If not, the most experienced pirate is thrown off the ship and this process continues with the remaining pirates until a proposal is accepted.

The first priority of the pirates is to stay alive and second to maximize the gold they get.

Pirate 6 devises a plan which he knows will keep him alive. What is his plan?


Answer: If there is only one pirate, he takes the coin.

If there are 2 pirates, pirate 2 takes the coin leaving pirate 1 with nothing.

If there are 3 pirates, pirate 3 needs one more vote. There is no way we can convince pirate 2 since he benefits if pirate 3 dies.
Pirate 3 gives the gold coin to pirate 1 to get his vote so he survives.

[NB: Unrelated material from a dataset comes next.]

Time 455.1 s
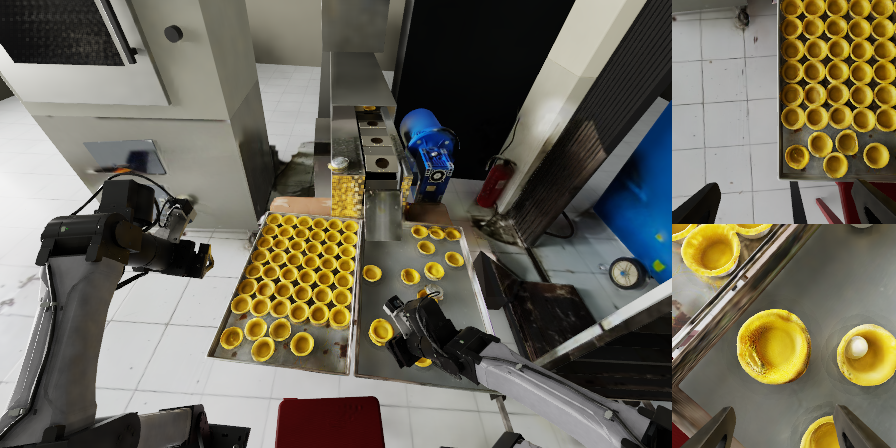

If there are 4 pirates, pirate 4 needs one more vote. He can’t give it to pirate 1 since pirate 1 will get the gold coin even if pirate 4 dies.
He can give it either to pirate 2 or 3 which will get him another vote to ensure his survival.

If there are 5 pirates, pirate 5 needs two more votes. There is no way he can get two more votes since there is only one gold coin to bribe with.
Pirate 5 dies regardless of his proposal.

If there are 6 pirates, pirate 6 needs two more votes.
He will surely get pirate 5’s vote since pirate 5 will die if pirate 6 dies.
If pirate 6 and pirate 5 die, pirate 4 will survive but will not get the gold coin. Pirate 6 can bribe pirate 4 with the gold coin and get his vote. That makes a total of 3 votes allowing pirate 6 to survive.
He can also give the gold coin to pirate 1, 2 or 3 although giving it to pirate 2 or 3 is a little confusing since
either of them could get the gold coin in the case of 4 pirates.